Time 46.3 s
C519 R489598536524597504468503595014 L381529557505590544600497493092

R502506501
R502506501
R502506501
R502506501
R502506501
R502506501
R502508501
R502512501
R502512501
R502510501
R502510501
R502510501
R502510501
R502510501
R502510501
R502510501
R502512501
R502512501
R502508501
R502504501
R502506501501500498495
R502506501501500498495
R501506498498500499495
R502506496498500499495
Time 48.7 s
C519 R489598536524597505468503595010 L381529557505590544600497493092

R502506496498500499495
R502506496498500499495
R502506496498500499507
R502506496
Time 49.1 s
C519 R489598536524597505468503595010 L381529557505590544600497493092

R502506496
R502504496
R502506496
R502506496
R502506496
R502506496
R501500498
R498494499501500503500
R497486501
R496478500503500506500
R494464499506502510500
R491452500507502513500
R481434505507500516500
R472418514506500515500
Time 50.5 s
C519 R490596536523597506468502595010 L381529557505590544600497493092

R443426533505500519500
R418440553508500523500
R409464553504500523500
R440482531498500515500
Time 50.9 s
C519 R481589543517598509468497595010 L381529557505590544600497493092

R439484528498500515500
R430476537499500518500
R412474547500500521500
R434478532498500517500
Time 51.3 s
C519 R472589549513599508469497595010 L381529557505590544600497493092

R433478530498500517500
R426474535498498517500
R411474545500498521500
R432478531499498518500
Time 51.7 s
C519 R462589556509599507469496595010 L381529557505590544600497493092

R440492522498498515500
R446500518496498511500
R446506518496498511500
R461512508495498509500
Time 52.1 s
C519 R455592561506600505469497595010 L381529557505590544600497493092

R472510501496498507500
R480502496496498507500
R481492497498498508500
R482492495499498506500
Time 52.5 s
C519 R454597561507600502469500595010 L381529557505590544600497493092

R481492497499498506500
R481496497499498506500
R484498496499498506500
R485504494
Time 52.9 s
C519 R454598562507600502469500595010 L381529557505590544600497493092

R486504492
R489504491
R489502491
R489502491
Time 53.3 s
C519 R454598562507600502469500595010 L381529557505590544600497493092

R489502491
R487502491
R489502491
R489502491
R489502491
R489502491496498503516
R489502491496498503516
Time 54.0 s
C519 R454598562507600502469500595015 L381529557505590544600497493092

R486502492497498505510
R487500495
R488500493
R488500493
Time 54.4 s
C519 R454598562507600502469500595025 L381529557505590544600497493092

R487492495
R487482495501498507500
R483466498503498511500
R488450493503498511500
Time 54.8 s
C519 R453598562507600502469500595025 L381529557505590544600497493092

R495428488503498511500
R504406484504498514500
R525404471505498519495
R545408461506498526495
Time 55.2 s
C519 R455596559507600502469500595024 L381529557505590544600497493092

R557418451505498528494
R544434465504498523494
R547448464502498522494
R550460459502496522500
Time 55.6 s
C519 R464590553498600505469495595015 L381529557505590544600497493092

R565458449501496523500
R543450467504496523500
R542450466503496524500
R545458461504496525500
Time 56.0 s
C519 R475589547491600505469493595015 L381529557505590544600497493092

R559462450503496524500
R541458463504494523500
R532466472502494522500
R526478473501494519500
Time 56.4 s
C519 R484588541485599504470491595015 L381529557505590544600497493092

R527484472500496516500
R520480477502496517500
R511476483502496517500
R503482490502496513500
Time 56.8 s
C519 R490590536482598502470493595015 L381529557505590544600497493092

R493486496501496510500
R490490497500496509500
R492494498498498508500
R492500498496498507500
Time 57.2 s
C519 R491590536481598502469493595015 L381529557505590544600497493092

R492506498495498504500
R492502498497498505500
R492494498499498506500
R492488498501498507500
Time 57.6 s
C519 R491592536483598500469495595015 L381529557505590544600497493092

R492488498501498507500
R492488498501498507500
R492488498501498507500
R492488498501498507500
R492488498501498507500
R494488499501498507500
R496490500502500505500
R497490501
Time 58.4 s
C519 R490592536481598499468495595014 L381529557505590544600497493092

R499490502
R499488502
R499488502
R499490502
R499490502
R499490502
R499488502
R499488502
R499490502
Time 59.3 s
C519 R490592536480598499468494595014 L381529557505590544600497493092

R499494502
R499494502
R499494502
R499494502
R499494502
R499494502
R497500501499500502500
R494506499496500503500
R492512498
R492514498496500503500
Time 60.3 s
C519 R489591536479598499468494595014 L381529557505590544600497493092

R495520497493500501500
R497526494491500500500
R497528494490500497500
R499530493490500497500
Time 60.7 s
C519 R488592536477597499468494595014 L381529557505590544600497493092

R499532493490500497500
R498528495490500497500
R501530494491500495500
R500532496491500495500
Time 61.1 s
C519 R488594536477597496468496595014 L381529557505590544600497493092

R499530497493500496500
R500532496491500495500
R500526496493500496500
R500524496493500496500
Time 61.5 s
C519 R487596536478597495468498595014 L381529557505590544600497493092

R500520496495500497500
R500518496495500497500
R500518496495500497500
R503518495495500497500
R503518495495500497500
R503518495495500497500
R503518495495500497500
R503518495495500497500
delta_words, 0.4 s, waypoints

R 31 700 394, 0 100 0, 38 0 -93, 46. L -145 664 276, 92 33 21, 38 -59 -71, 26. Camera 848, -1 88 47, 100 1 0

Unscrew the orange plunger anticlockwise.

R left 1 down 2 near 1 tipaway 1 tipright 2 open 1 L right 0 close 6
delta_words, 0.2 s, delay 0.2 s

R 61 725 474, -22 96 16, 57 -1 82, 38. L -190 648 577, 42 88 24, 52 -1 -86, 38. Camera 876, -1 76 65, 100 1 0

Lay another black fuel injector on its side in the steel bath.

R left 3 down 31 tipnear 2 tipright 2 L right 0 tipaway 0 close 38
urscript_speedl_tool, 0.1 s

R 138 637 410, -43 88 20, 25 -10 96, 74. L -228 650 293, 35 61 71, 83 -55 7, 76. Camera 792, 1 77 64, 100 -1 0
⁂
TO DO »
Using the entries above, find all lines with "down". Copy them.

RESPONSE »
R left 1 down 2 near 1 tipaway 1 tipright 2 open 1 L right 0 close 6
R left 3 down 31 tipnear 2 tipright 2 L right 0 tipaway 0 close 38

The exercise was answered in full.